Regarde les lumières mon amour

de Annie ERNAUX

Flammarion, 2018, 150 p. (Etonnants classiques)
Flammarion, 2018, 150 p. (Etonnants classiques)

Comme beaucoup, Annie Ernaux se rend dans un hypermarché pour faire ses courses. Pendant une année, elle a noté ses observations sur ce lieu familier, s'efforçant de le regarder d'un œil neuf. Tour à tour amusée et indignée, elle décrypte les stratégies commerciales, s'insurge contre les stéréotypes qu'elle débusque à chaque coin de rayon et décrit le ballet ininterrompu des employés et des clients. Sous sa plume, ce "grand rendez-vous humain" devient plongée au cœur de notre société.

 

(4e de couverture)

Mon avis :

Le concept est original, entre journal consignant des observations et essai/réflexion sur le thème de l'hypermarché. Pendant une année, Annie Ernaux s'est rendue au Auchan du Val-d'Oise à l'intérieur du gigantesque centre commercial des Trois-Couronnes, à des jours et des horaires différents ("La clientèle du soir, plus jeune, plus diverse ethniquement, contraste avec celle du jour"), afin d'analyser en quoi ce lieu de (sur)consommation reflète "la réalité sociale de la France d'aujourd'hui" ("Les hypermarchés ne sont pas réductibles à la "corvée des courses". On pourrait y écrire des récits de vie"). Ceux des classes moyennes et populaires tout au moins.

 

Ainsi, chaque "capture impressionniste des choses et des gens" lui inspire une pensée, un constat. La parapharmacie est comme un "rayon psy" où les gens "tombent en méditation devant les produits pour être et vivre mieux" ("Ce sont les rayons du rêve et du désir, de l'espérance"). La docilité des consommateurs, face aux méthodes commerciales et aux "règles implicites du civisme consommateur" (notamment en caisse), lui semble sans limite: "Les lieux de consommation sont conçus comme ceux du travail, avec pause minimale pour un rendement optimal". Mois du linge de maison, époque de la galette des rois, mais aussi "marketing ethnique" (nouvel an chinois, ramadan...): "C'est la grande distribution qui fait la loi de nos envies". Avec les fausses bonnes affaires ("Le porc à moins d'un euro par personne"), on nous fait croire que chaque produit est à la portée de tous ("dans l'assiette, après cuisson et sans les déchets, correspond sans doute à 80g"...). L'objectif ultime est bien sûr de faire mettre dans le caddie plus que prévu (et que nécessaire): "Dans le monde de l'hypermarché et de l'économie libérale, aimer les enfants, c'est leur acheter le plus de choses possible" (quelle désolation).

 

Et peu importe que ceux qui possèdent Auchan soient aussi propriétaires de Leroy Merlin, Décathlon, Midas, Flunch et Jules (!). Que les usines au Bangladesh ravagées par les incendies achalandent toutes ces enseignes. Que l'hypermarché soit LE lieu de sortie de "tous ceux qui viennent faire un tour - comme autrefois en ville" (quelle désolation, bis). Et si la meilleure des rébellions était d'emprunter la sortie sans achat ("coupable de ne rien avoir acheté")?

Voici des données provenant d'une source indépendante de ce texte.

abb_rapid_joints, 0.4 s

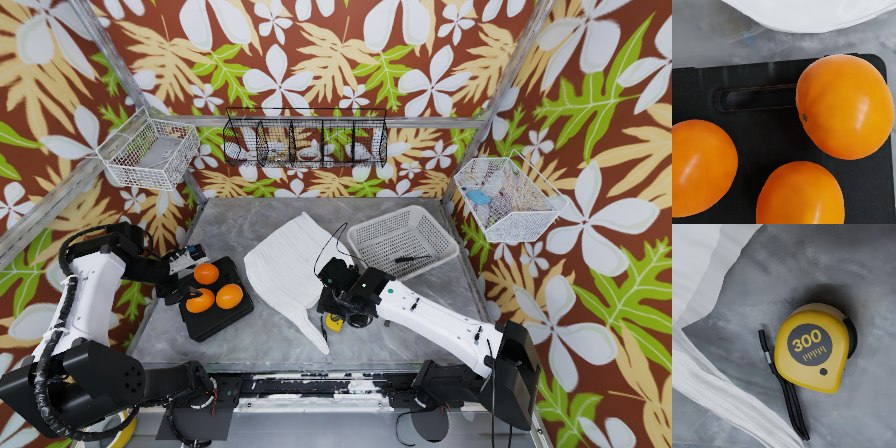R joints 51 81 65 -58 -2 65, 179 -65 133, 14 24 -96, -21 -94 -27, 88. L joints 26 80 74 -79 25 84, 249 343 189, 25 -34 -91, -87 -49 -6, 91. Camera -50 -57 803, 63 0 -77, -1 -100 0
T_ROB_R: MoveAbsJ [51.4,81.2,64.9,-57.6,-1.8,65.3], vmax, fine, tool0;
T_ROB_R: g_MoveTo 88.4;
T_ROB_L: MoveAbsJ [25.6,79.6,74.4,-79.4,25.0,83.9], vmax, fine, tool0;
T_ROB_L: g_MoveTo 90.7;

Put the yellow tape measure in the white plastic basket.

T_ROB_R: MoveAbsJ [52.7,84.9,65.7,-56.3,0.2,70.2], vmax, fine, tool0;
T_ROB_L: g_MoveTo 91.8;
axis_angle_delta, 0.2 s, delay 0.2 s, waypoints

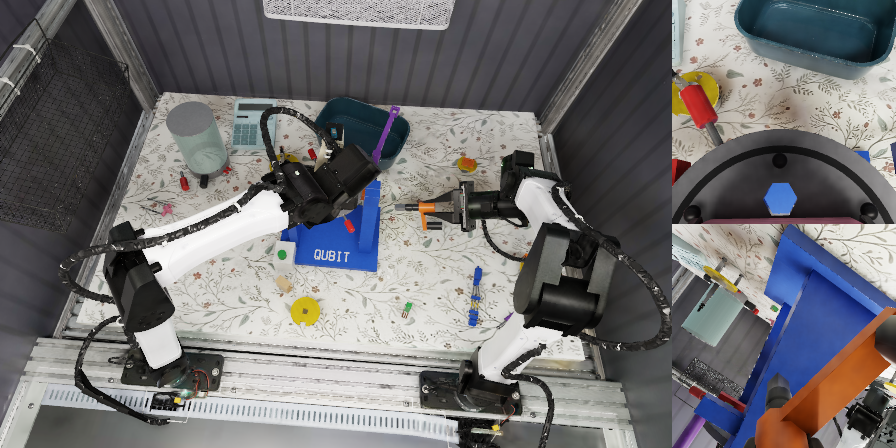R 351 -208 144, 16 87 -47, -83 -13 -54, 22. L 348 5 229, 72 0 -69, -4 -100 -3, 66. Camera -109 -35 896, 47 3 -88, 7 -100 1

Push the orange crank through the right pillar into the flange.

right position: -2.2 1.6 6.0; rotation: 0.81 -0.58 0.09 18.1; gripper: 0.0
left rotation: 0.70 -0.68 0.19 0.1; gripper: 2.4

Distinguer tous ces mécanismes, la théorie est intéressante. On sentait l'ironie sous-jacente dès le titre. Sauf que l'on connaît déjà tout ça (en tant que classe moyenne...) et que les observations de l'autrice n'apportent pas grand chose de neuf. Restera le souvenir d'une pratique peut-être en voie de disparition, à l'ère du drive et de la commande sur Internet.